Since it is always better to end on a positive note, here are some good things:
~I no longer worry about what I eat being too fattening or not healthy enough. Of course, I still mostly eat healthy foods because it's what I like, but if I want to eat rainbow sherbet or a cheeseburger with criss cut fries and a Coke, I have them and don't think twice about it. I don't exercise other than walking to the beach and other normal daily activities but I haven't gained or lost weight in months and I am so ok with that.
~I don't worry about the little things. I am not embarrassed to dance in public or wear a bikini at the beach or any of the other silly little things that I would have been too embarrassed to do in the past. There is nothing in this life worth being afraid of because of what other people will think of me anymore.
~I cherish every day in a new way, find something special about each one to remind me that each day is worth living even when I'm feeling sad and scared.
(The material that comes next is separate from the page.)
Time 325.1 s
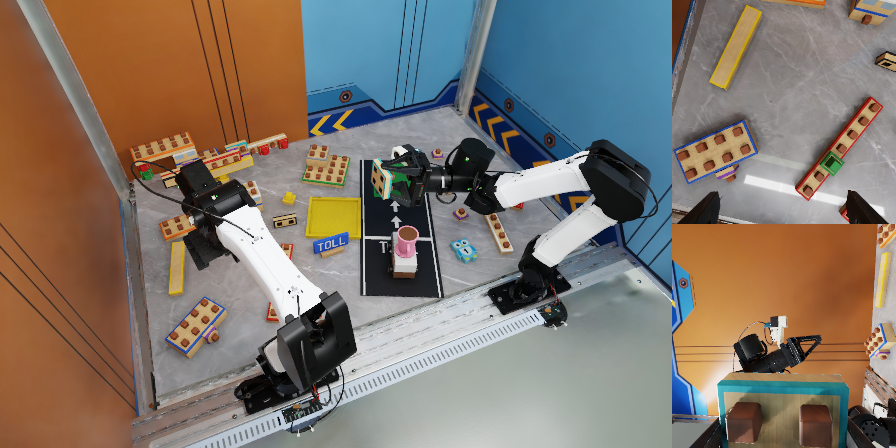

~Every day I am grateful for my husband and the wonderful man he is. As much as I hate that he is having to suffer through this experience, that he is losing a part of his world in a painful way and I wish I could spare him that, I cannot imagine going through this without him by my side. He is such an amazing man, so thoughtful, kind, loving, funny, strong, generous…there are really not enough good words to describe him. I can honestly say that he is everything I have ever wanted in a husband; my best friend, a loving father, honest, smart, and so much more. Every day he makes me feel loved, cherished, valued, important, and he can make me laugh even when we both just want to cry - a truly wonderful quality. He listens to me and understands me, even if he doesn't always agree with me. His love, friendship and support get me through the day, every day. He is truly my rock, my strength, the love of my life. Without him, I wouldn't be me and my life just wouldn't be all that it is and has been. I am the luckiest woman!